Я оставался все еще при надеждах, что новые деятели действуют искренно, что они портят государственное дело не по намерению, а по программе. Не сделав ничего с Ростовцевым, я обратился к великому князю Константину Николаевичу. В циркуляре министра внутренних дел ставилось на вид, что присвоение крестьянам их усадеб необходимо для предупреждения вредной подвижности; я представил его высочеству записку, доказывающую вред неподвижности. Записка эта осталась без последствий. Действия были, очевидно, преднамеренные, но по крайней мере государю невозможно было приписывать преднамерений, потому что дела принимали направление, вредное ему самому.

Жан Поль Рихтер заметил, что люди, носящие на себе благовония, распространяют благоухание на всех, кроме самих себя. Так это бывает и в обратном смысле: обманываемый супруг становится предметом насмешек целого общества и один не замечает украшений у себя на голове; клевета ходит по целому городу, — один оклеветанный ничего про нее не знает. Так и правители узнают последние о кознях, против них направленных, и очень часто узнают о том только в минуту падения, и до той минуты вручают злейшим своим врагам оружие против самих себя. Это история Людовика XVI с его Ассамблеей нотаблей: Павла I — с Паленом; Карла X и Полиньяка — с герцогом Орлеанским. Наши демагоги опутали великого князя; они двигают его перед собой, как таран для пробития стены государственного здания. Он вождь партии, но он и жертва ее, мост, охраняемый до совершения перехода, но сжигаемый, когда переход совершился.

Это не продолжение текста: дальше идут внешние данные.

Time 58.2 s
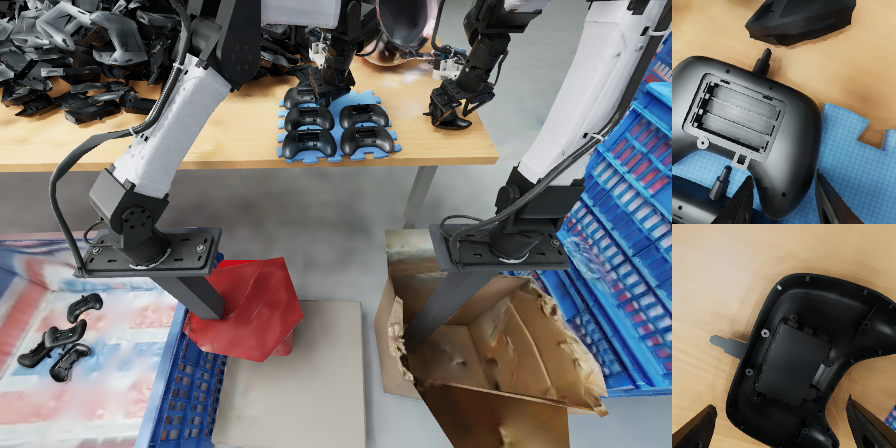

Демагогическая партия продолжала действовать всеми способами. По всей России шныряли Якушкины и другие подобные выгнанные из службы чиновники, вооружавшие чернь против владельцев; на сцене представлялись небылицы или карикатуры на тему помещичьего быта, рассчитанные для влияния на дворовых людей, наполнявших раёк. На дворянских и других собраниях люди дворянского происхождения распространялись о гнилости дворянского сословия или о несправедливости изъятия его из рекрутской повинности; вся эта сволочь действовала по расчету, потому что ругательство на дворянство служило аттестатом кандидатуры на хорошие места в службе, где поругание сословия считалось признаком высшего ума.

В служебную иерархию внесена была ужасная путаница. Начал ее великий князь Константин Николаевич в морском министерстве; тысячи прежних чиновников и офицеров отставлены от службы за штатом, а оклады их разделены между остальными, привилегированными. Князь Оболенский из помощника председателя гражданской палаты сделан директором комиссариатского департамента и статс-секретарем, с полномочиями в хозяйственных заготовлениях, противными закону. Комовский, начальник отделения канцелярии, посланный к князю Меншикову, против его воли, в Севастополь, воротился оттуда тайным советником и статс-секретарем. Рейтерн, мелкий чиновник, посланный в Париж для изучения бухгалтерии, облекается тоже в звание статс-секретаря. Набоков, надворный советник, назначается вицедиректором департамента, с оклада в тысячу рублей — на оклад в шесть тысяч рублей, — исчезает на минуту, потом является опять на сцену в костюме гофмейстера и с окладом в одиннадцать тысяч рублей.

Даже нравственные начала прежней службы ниспровергаются; уважение к людям пожилым уступает место наглости перед «людьми отжившими». Это новое учение осуществлено в официальном распоряжении: в исключении по военному ведомству из службы врачей, достигших 60-летнего возраста, но вместе с тем никогда не было таких торжеств и таких наград за 50-летнюю службу, как в это время. Словом, все понятия перепутались; нигилизм проник во все сферы общественные и правительственные, недоставало ему еще только имени.